The Olmsted syndrome

A 35-year-old man had a hyperkeratotic disorder of the palmoplantar skin since the age of 6 months. The palmoplantar keratoderma progressed to thick and warty hyperkeratotic plaques, which enlarged and formed verrucous lesions and deep fissures. The acral keratoderma gradually involved the dorsal surface of the hands and feet with flexion contractures of the fingers and toes (Fig. 1). Since the age of 2 years, the patient also showed universal alopecia and small sharply marginated hyperkeratotic plaques around the nose and mouth, in the groin, and in the intergluteal area (Fig. 2). All of these keratotic lesions were strikingly symmetric. Examination of the oral mucosa revealed a white plaque over the left lateral border of the tongue; crusted white verrucous plaques were found at the labial commissures and underneath the lower lip. There was complete absence of the nails and the roentgenographic examination of the hand showed pronounced osteolysis of the distal phalanx of each of the fingers.

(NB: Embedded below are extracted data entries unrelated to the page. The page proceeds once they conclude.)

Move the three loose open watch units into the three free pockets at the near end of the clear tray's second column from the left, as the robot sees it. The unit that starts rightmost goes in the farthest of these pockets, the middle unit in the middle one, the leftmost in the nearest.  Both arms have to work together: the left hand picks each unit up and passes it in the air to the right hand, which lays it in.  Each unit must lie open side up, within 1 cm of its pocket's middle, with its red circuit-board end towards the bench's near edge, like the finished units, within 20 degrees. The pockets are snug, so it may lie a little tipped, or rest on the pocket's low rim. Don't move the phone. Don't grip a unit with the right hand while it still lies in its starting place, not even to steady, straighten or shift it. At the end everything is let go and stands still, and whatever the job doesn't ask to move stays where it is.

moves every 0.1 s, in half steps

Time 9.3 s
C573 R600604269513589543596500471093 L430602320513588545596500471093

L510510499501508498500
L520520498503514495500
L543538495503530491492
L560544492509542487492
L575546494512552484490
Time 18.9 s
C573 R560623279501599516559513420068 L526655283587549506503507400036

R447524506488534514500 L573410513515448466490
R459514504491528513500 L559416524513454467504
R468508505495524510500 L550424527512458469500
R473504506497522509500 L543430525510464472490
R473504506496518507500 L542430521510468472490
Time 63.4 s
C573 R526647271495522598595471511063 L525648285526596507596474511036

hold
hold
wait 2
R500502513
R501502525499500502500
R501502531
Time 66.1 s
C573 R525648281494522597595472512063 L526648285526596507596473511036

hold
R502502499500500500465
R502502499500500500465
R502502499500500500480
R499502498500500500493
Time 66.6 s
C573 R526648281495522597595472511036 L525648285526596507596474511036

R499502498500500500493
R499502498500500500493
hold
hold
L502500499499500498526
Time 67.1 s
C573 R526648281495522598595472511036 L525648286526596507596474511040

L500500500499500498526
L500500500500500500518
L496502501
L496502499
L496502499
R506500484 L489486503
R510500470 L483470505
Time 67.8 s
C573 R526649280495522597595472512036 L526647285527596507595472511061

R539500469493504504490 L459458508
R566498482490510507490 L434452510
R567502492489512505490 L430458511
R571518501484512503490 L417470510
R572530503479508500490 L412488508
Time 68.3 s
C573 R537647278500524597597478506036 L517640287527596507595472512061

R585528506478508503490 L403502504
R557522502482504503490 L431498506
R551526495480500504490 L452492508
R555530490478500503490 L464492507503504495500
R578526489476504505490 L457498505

The palmoplantar keratoderma has been complicated by the development of constricting bands of keratin around the bases of the fingers, leading to their strangulation and autoamputation (Fig. 1). The mental and physical appearance were normal. A family history of similar verrucous lesions was lacking. Histopathologic examination of the palmar skin showed massive parakeratotic hyperkeratosis and considerable acanthosis. In the thickened horny layer, many cells showed perinuclear edema. The patient was treated with topical retinoic acid cream, 0.1%, at night. This produced an improvement in the plaques around the nose and mouth.